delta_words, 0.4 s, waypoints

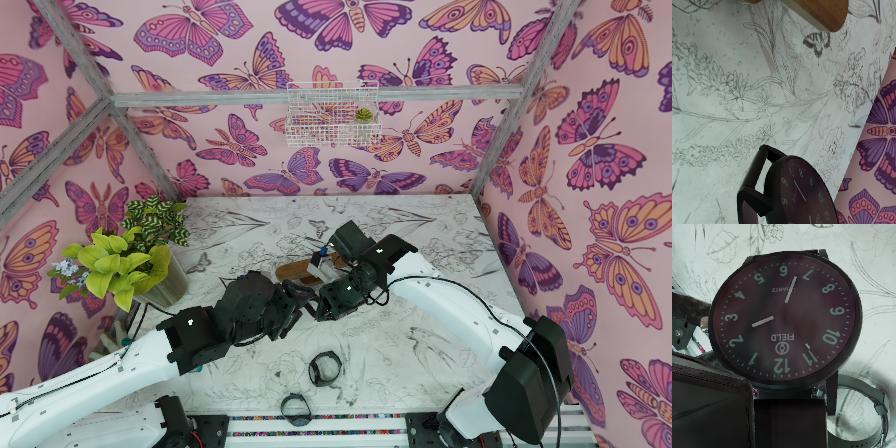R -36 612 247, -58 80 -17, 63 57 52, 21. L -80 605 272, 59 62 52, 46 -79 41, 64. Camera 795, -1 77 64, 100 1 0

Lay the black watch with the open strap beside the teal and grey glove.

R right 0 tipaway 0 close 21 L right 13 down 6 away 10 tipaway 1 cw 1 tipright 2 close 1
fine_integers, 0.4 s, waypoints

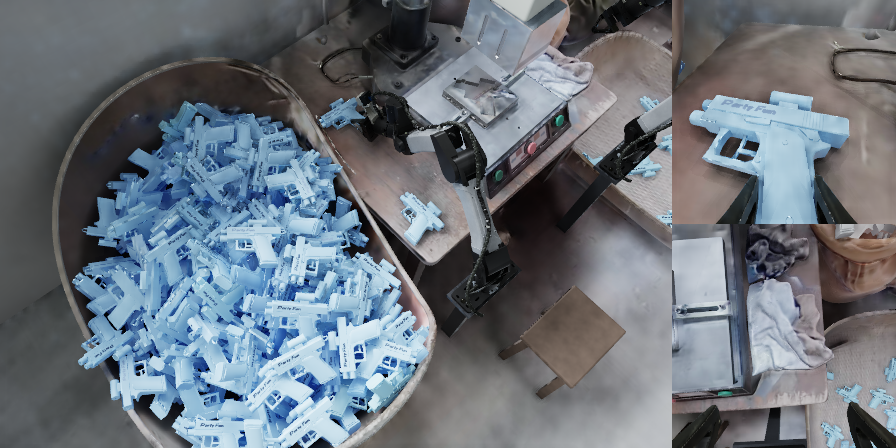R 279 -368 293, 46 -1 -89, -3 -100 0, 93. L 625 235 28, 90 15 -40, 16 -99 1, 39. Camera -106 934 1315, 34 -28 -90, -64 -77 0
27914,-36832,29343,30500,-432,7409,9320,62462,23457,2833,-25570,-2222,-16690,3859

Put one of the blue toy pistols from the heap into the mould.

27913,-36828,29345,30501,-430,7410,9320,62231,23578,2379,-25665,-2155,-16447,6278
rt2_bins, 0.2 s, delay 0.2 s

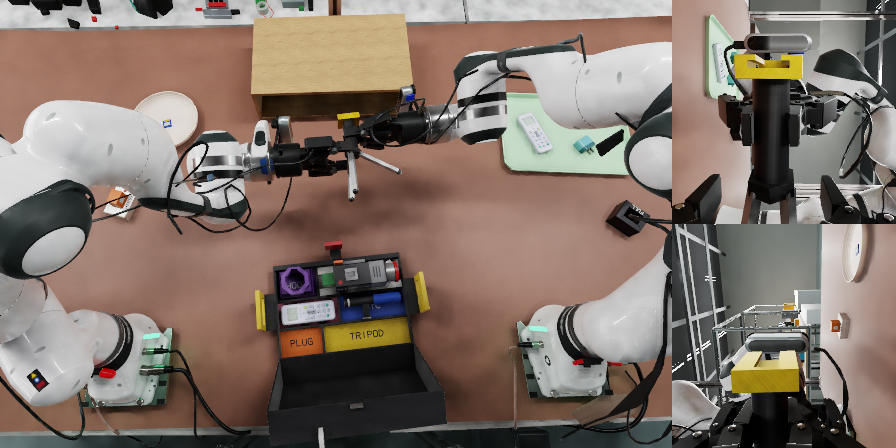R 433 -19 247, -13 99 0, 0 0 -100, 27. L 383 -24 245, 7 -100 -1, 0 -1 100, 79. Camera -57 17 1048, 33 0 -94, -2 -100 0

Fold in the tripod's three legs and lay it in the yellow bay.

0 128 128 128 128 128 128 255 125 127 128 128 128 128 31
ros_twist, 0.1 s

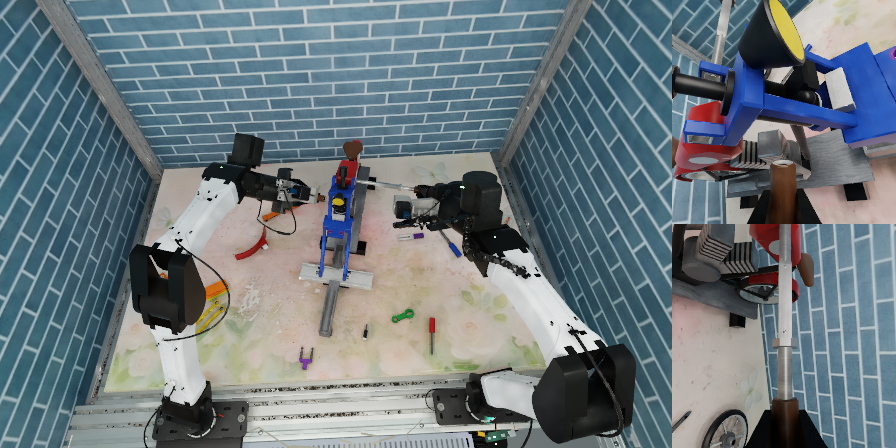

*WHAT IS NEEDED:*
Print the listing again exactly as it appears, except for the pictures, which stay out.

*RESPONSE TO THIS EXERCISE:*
delta_words, 0.4 s, waypoints

R -36 612 247, -58 80 -17, 63 57 52, 21. L -80 605 272, 59 62 52, 46 -79 41, 64. Camera 795, -1 77 64, 100 1 0

Lay the black watch with the open strap beside the teal and grey glove.

R right 0 tipaway 0 close 21 L right 13 down 6 away 10 tipaway 1 cw 1 tipright 2 close 1
fine_integers, 0.4 s, waypoints

R 279 -368 293, 46 -1 -89, -3 -100 0, 93. L 625 235 28, 90 15 -40, 16 -99 1, 39. Camera -106 934 1315, 34 -28 -90, -64 -77 0
27914,-36832,29343,30500,-432,7409,9320,62462,23457,2833,-25570,-2222,-16690,3859

Put one of the blue toy pistols from the heap into the mould.

27913,-36828,29345,30501,-430,7410,9320,62231,23578,2379,-25665,-2155,-16447,6278
rt2_bins, 0.2 s, delay 0.2 s

R 433 -19 247, -13 99 0, 0 0 -100, 27. L 383 -24 245, 7 -100 -1, 0 -1 100, 79. Camera -57 17 1048, 33 0 -94, -2 -100 0

Fold in the tripod's three legs and lay it in the yellow bay.

0 128 128 128 128 128 128 255 125 127 128 128 128 128 31
ros_twist, 0.1 s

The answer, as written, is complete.